Un ejemplo claro de predisposición genética lo encontramos en la espondilitis anquilopoyética: el 95 % de los pacientes con esta enfermedad tienen la molécula HLA B27, que también está presente en un porcentaje de la población sana. De igual manera, en el caso de la diabetes tipo I, la mayoría de los pacientes poseen determinadas moléculas HLA que podemos encontrar, también, en la población sana.
Por tanto, la genética predispone (a veces mucho) pero casi nunca es suficiente para el desarrollo de la autoinmunidad.
Más autoinmunidad en las mujeres
La incidencia de las enfermedades autoinmunes es mucho más alta en mujeres. Por ejemplo, más del 90 % de las personas con síndrome de Sjögren o lupus eritematoso sistémico son mujeres, aunque es cierto que hay más hombres con diabetes tipo I.
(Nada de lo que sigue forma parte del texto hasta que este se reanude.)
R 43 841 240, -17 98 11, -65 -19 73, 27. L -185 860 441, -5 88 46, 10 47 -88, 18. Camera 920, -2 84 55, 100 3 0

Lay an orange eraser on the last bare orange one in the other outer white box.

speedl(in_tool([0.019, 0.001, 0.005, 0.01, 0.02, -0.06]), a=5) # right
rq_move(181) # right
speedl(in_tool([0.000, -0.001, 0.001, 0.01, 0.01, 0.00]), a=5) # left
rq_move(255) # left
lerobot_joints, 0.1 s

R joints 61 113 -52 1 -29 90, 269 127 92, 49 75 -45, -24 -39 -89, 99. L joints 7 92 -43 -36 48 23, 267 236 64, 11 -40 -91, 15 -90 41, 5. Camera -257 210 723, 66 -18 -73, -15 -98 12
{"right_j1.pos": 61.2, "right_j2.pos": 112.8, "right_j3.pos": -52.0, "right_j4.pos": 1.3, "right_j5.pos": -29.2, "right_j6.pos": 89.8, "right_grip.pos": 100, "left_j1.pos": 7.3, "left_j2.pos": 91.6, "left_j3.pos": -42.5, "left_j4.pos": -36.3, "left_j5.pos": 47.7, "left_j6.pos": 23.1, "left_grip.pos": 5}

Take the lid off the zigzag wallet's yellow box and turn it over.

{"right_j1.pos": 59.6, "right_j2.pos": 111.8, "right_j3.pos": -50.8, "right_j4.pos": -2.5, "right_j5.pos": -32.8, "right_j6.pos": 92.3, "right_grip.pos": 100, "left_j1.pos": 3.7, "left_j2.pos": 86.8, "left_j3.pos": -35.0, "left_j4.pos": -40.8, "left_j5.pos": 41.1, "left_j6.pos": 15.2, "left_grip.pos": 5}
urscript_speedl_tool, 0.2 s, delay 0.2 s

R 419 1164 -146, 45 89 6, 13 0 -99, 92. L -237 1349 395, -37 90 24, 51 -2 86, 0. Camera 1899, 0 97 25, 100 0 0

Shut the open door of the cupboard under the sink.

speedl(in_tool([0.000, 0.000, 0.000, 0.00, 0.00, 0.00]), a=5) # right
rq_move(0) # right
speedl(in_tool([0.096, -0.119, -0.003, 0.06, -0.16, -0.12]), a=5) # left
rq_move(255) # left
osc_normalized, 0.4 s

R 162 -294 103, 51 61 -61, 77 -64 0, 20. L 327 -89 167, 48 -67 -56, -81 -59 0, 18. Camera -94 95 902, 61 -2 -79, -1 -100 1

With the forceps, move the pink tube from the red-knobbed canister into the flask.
Las causas de estas diferencias no están del todo claras, pero hay que recordar que las hormonas tienen un importante papel modulador en varias vías reguladoras de la respuesta inmunitaria relacionadas con la autoinmunidad. Además, las hormonas también modulan la microbiota, haciendo que hombres y mujeres tengan distinta composición.
Un recordatorio más de que, en cualquier investigación biomédica, el sexo es un factor fundamental a tener presente.